Therapeutic cloning could reduce or even undo damage caused by heart attacks, diabetes, strokes, Alzheimer’s, spinal injuries, and multiple other diseases and conditions that cause irreversible tissue damage. The possibilities are endless, though the risks are great. Anyone knowing the potential reactions the implanted stem cells have on the host body knows that this procedure and theory is far from perfect, but only with more research can it be improved. Stem cells are not taken from a fetus that has specialized cells already. They are taken from an embryo in its early stages, before its true fetal development has been determined (more fully explained in article). These are also things done in a Petri dish, not a human. Since when do we conceive children in Petri dishes? I don’t think anyone would agree that the future of the human race should depend on this process. It’s too sci-fi. Too frightening to thing of having a brother than was born in a lab. The best place to have a child develop is in a womb, in a mother, in a loving, caring situation. No one is trying to create human life here. The scientists that have devoted their lives to this research have been trying to enhance the human life that is already present and hopeless in hospitals and homes across the nation. And to cheapen that intention and call it ‘playing God’ angers me to a great extent.

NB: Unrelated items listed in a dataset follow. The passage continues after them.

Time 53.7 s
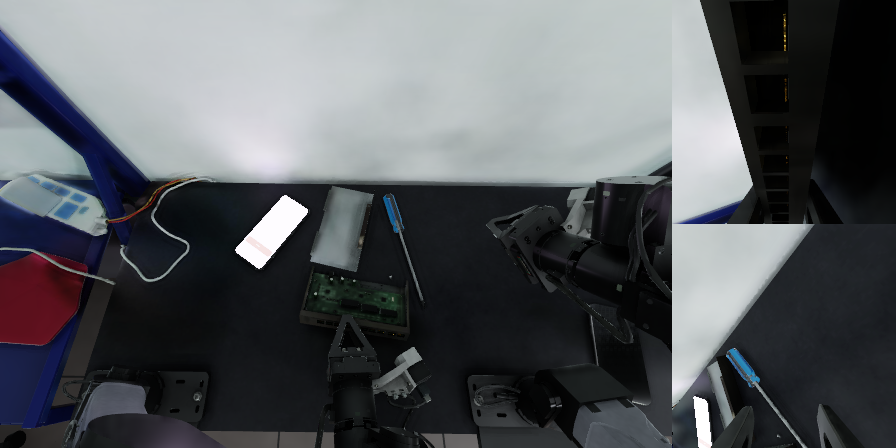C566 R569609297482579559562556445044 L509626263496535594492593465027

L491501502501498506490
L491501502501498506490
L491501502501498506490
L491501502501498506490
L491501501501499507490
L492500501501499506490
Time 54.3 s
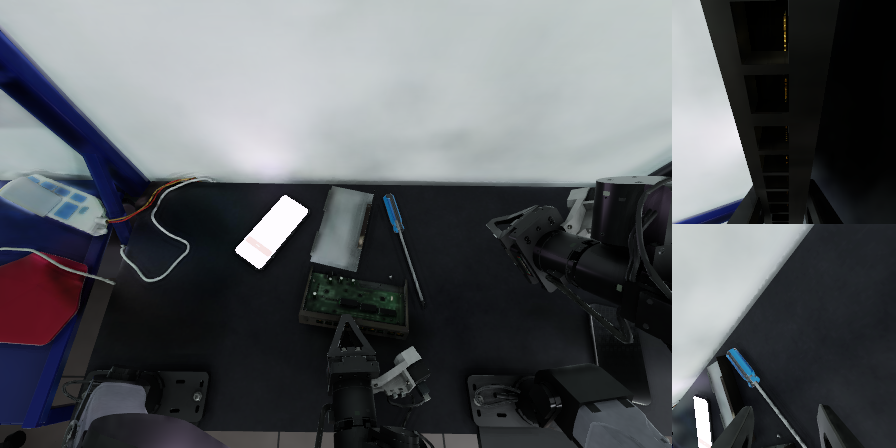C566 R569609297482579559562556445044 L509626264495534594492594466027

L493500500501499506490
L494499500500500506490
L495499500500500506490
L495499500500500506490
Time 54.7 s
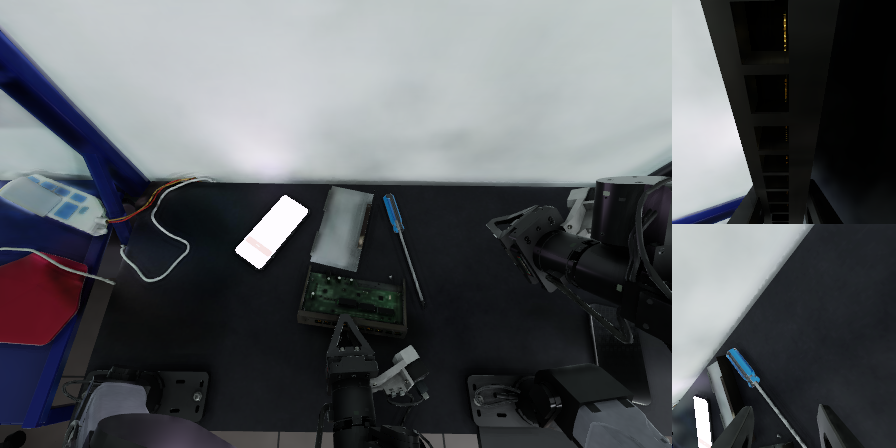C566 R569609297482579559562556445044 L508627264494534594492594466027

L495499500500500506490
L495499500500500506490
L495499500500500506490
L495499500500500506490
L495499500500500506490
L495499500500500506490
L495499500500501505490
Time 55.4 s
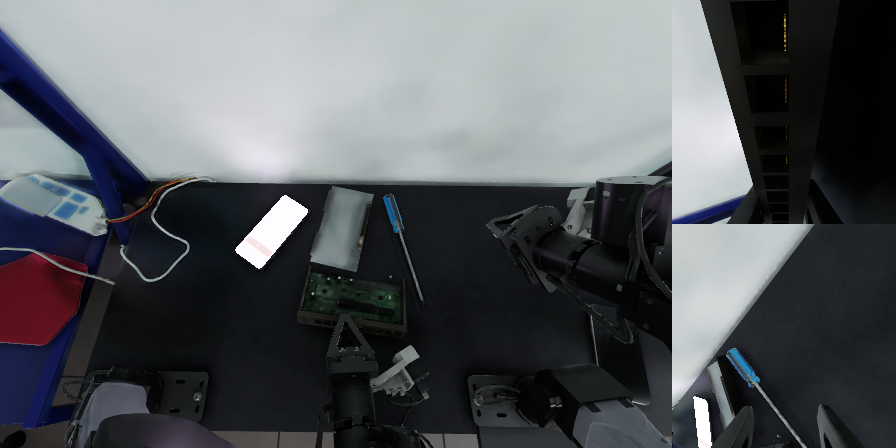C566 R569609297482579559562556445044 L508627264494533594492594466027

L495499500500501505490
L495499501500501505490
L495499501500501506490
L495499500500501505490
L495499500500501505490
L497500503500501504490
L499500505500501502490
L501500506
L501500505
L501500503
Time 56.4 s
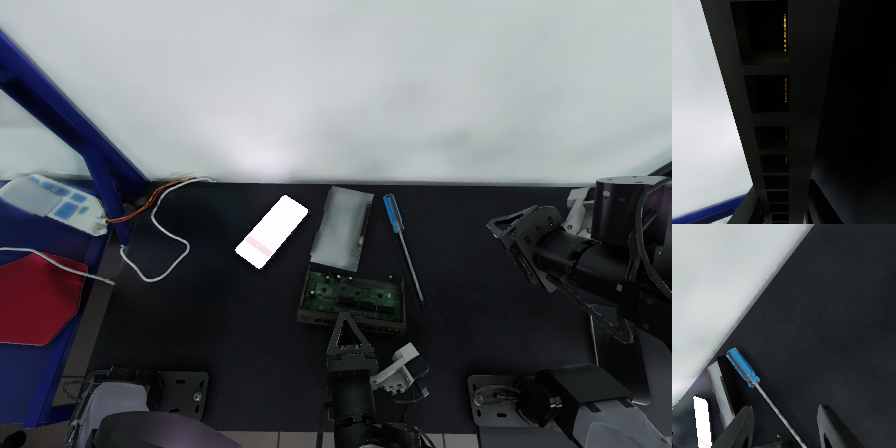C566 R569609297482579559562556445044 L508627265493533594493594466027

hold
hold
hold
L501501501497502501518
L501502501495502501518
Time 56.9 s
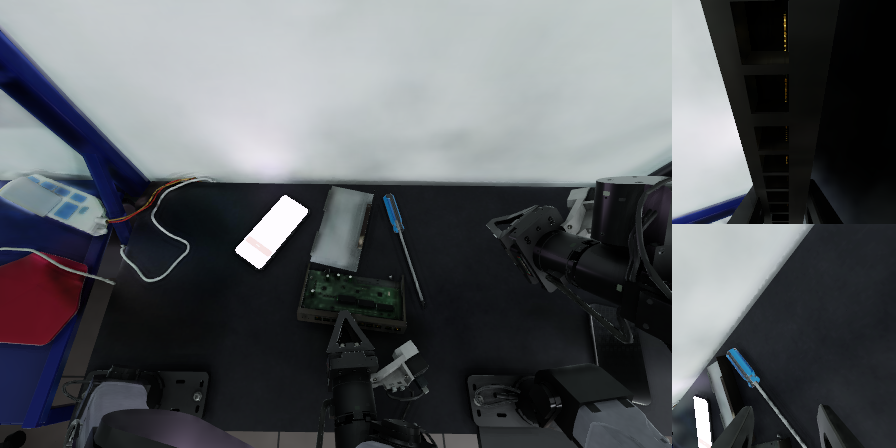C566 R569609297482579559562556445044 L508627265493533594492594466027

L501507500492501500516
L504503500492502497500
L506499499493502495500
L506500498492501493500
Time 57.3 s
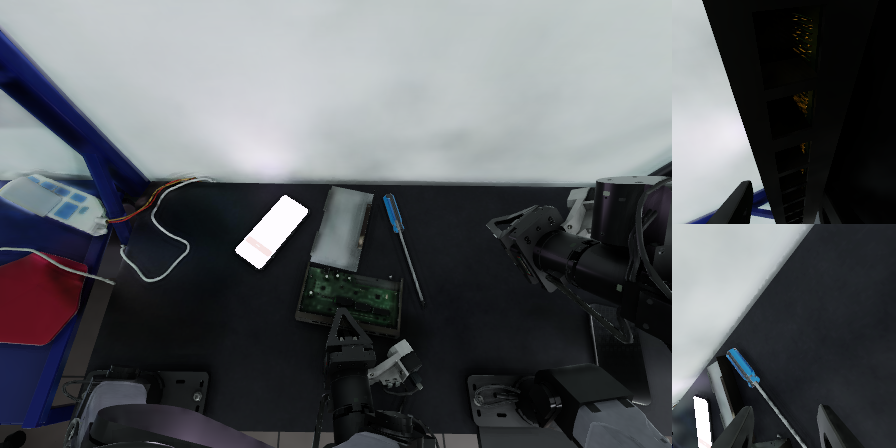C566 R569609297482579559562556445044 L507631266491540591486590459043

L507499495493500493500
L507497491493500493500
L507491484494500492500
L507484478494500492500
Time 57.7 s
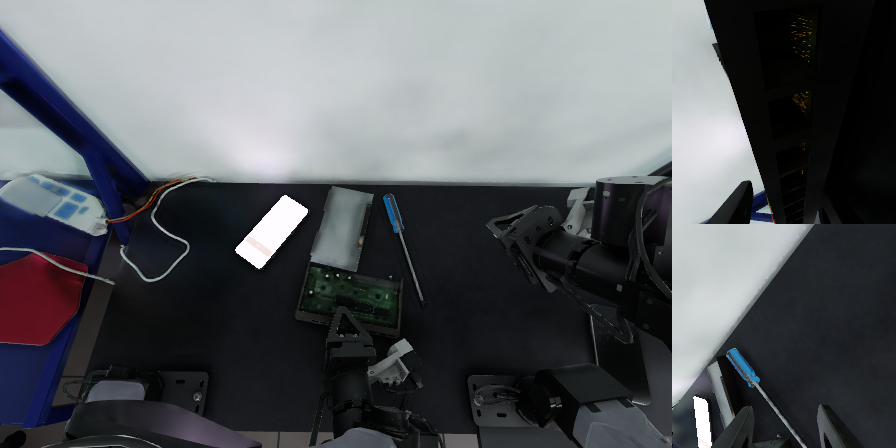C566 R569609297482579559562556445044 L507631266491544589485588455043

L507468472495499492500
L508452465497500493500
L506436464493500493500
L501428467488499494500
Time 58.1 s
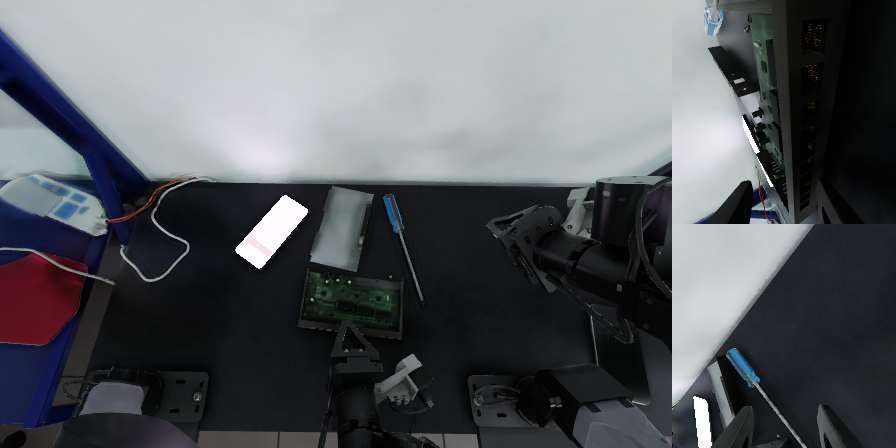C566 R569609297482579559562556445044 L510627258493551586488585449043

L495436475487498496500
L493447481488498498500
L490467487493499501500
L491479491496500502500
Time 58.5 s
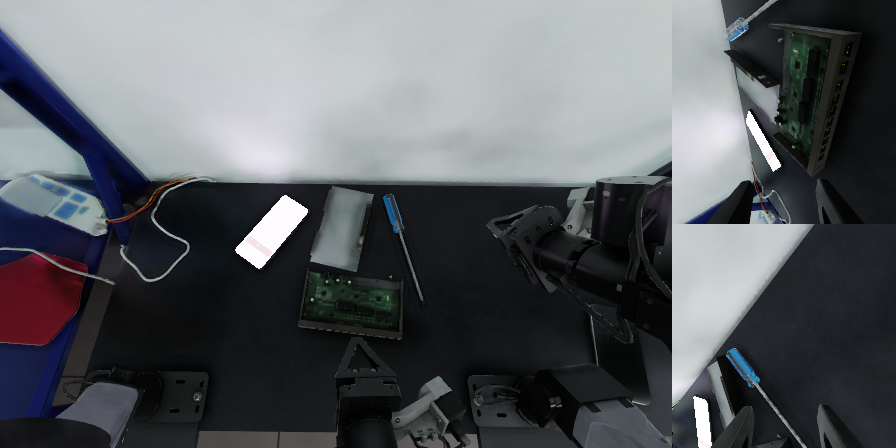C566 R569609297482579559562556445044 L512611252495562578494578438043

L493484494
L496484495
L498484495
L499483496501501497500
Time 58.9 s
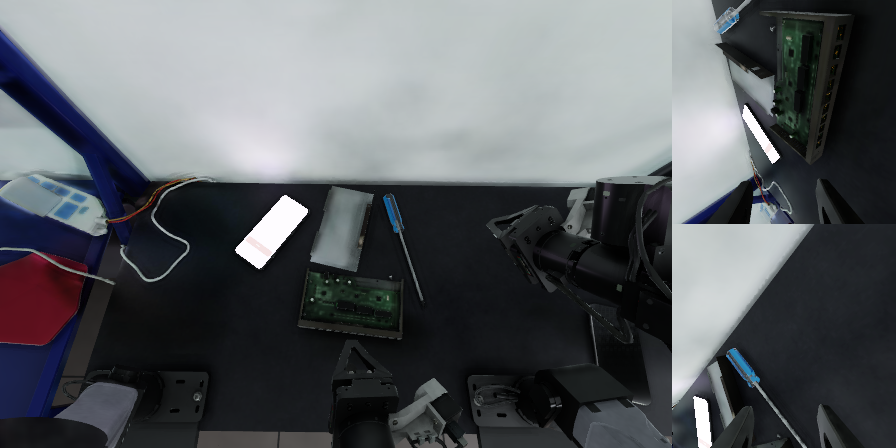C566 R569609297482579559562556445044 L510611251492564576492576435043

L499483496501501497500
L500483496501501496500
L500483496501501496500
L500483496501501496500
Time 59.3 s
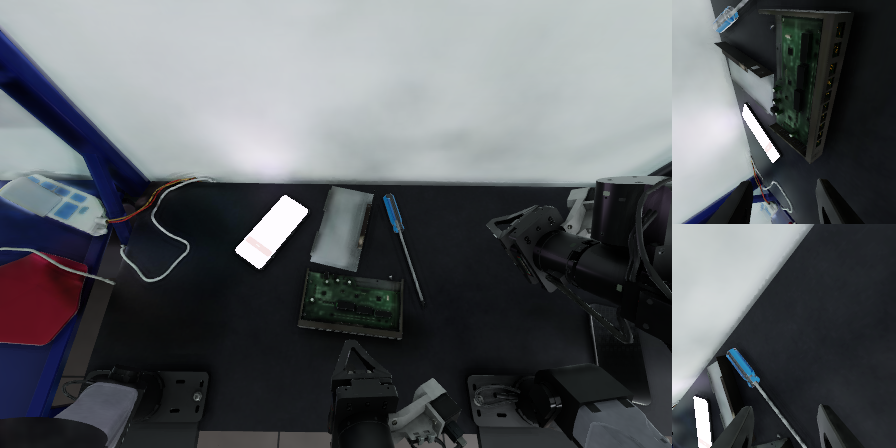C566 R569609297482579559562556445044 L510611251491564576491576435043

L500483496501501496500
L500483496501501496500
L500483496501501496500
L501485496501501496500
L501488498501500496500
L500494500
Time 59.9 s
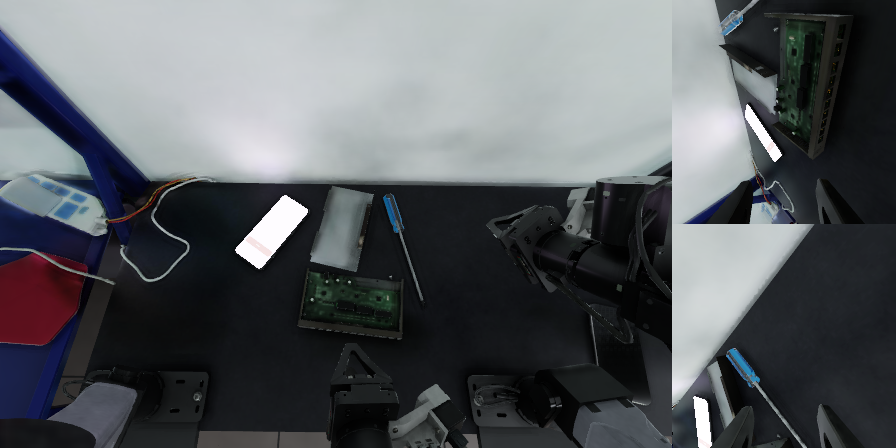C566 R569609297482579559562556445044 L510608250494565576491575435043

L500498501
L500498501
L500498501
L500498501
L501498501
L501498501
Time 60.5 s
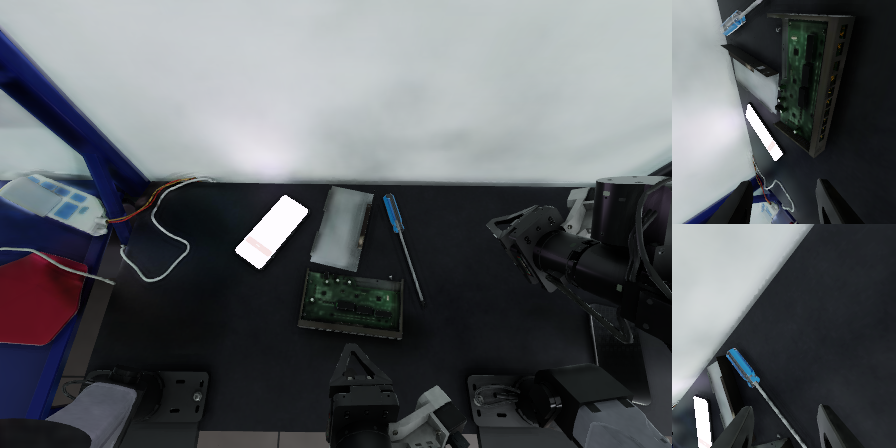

I think a quote from a distressed mother sums up my thoughts for this subject very well: “How dare they tell me that I cannot save my son’s life?…’Let your child die, because my religious belief is more important than your child’s life.’…[they] have no right to stop me from saving my son’s life (Taking Sides 67).” We are concerned about human rights in America, supposedly. I think to say an embryo in a Petri dish has more rights to be protected than the people who are alive now and suffering from incurable conditions is completely outrageous. We need a reality check in this country. Social conservatives are afraid of something like cloning coming to be a commonplace reality here and they have it in their minds that this is something evil that has to be stopped. They have lost sight of the ultimate human right, which is the right to live and choose what they please. I agree with this mother. Choose what you want for your own embryos and children, but let everyone else choose to do what is right for their families and themselves. Let them choose a less risky option if they want, but at least let them make the choice on their own. For all the hope that’s been lost in the past eight years, we owe them that.

I think these religious interests groups and churches have forgotten what Jesus did when he came here: he healed the sick. If the only representation of God in the flesh we have is Jesus shouldn’t we be following that example? There is so much negative thinking in the realm of science by religious activists. People that think they can’t possibly coincide. If God truly created the world, science is the tool to discover how he did it, and what laws and patterns he set in place at the beginning so that millions of years later human life would surface and have the consciousness and ability to think about things before we start pointing fingers and making laws and accusing people of trying to play God. Stem-cell research is the beginning of something very big. Are we going to let our closed-mindedness stopper the success it could mean for the field of medicine? Or are we going to accept progress, and see where it takes us, what it lets us learn about God’s world? As believers, we forget that even our own faith was called wrong and people were killed for it… Sure, we don’t kill people for it anymore, but killing hopes and dreams may be even worse. Instead of persecution, they call it politics.

Lucky for us there is a new administration and Congress. I have high hopes, but there is a lot going on with the economy and foreign affairs that it may be a while before medical research gets a chance to shine again. Hopefully it begins to get the attention and praise it deserves soon, or I should start looking into a new career path.